Another definition of family is the descendants of a common ancestor. You and your spouse re-choose each other every day. But you share a connection with your children, whether you like it or not. The 50 to 100 trillion cells in your child’s body started as one single cell, which had two origins. The bond with adopted children is surely more complicated. But several studies have shown that parents of adopted children are more likely to spend time with them and are more involved in sports and academics. Whether your children share your DNA or not, they are your children. Our connection with our children is so strong that we don’t even expect parents to be objective when their children are involved. But those children eventually grow up.

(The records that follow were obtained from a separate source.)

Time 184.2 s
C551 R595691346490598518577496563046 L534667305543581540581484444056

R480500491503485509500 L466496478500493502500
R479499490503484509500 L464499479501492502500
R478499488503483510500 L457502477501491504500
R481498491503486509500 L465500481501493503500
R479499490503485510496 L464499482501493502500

Hundreds of people have found their way into my office because they want to plan for a future that does not include them. Within a couple of hours, they inventory their possessions, evaluate their relationships, and confront their mortality. Going through this process over and over forces me to think about these things every day. I also update my estate plan every now and then. Like many of my clients, I am in what Henry Brooks Adams called the Indian Summer of life – where it’s a little sunny and a little sad, like the season. Life is a little sunny because there are countless things for which to be thankful. Life is a little sad because I miss the way things used to be. I often reminisce about time long ago when there were no pandemics, my children were young, and I only remember the good things that happened in the world. As I think through the same issues I discuss with my clients, I visit the times I taught my kids to ride a bike, went to their t-ball games, and read them children’s books. Then I get in my private boat, say goodbye to the past, and sail in and out of weeks and through a day and into the night of my very own room where 2021 is waiting for me. Then I get back to the question – given current circumstances, how can my estate plan play a role in helping them through life? And it is never an easy answer.

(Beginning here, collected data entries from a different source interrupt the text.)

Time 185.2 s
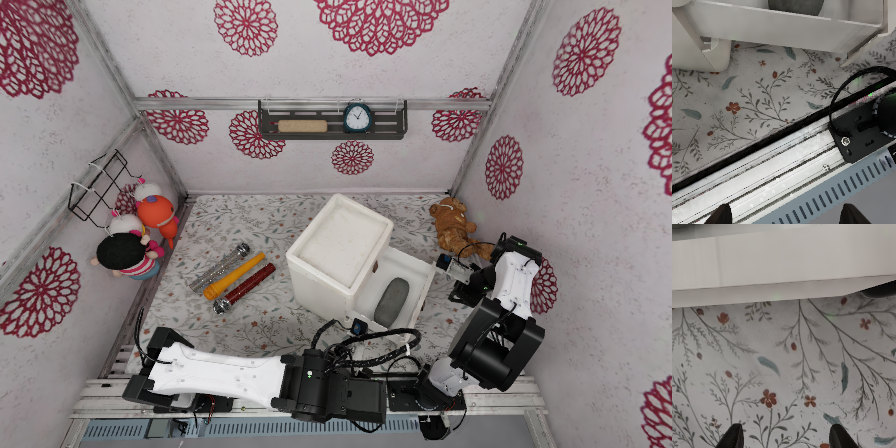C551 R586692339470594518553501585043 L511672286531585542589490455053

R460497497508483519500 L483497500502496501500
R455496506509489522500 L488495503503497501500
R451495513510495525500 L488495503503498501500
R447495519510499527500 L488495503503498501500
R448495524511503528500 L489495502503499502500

We create many of the opportunities and problems in our own lives. But there is also a lot of randomness and chance. The opportunities in the spring and summer of life are limitless. But the possibility of divorce, debilitating injuries, tragic deaths, second marriages, mental illness, addiction, exploitation, and bad decisions can’t be ignored. Even less dramatic problems can complicate your estate plan. Sometimes your baby grows up and marries someone you don’t like very much. Through your grandchildren, you may be forever tied to your bossy daughter-in-law or your son-in-law whose politics are wrong. Sometimes your child doesn’t want to be a part of your family, and you don’t know why. Relationships just don’t always go as expected. Figuring out the best way to help your children is hard.

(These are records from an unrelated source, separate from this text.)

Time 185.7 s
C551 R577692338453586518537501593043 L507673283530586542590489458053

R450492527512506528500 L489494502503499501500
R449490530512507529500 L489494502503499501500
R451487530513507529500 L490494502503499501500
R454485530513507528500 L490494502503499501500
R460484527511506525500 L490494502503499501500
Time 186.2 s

But the wheels of time keep turning, whether or not we are prepared. Fall turns to winter every year. Your family will continue forever, and it will eventually give way to new families. In the grand scheme of your life, your estate plan just helps carry out what you began years ago. You have already helped mold your family’s personalities, their beliefs, and their values. You may also leave them possessions. It is worth thinking through the best way to do that. Your family doesn’t look like your neighbor’s. Perhaps your estate plan shouldn’t either.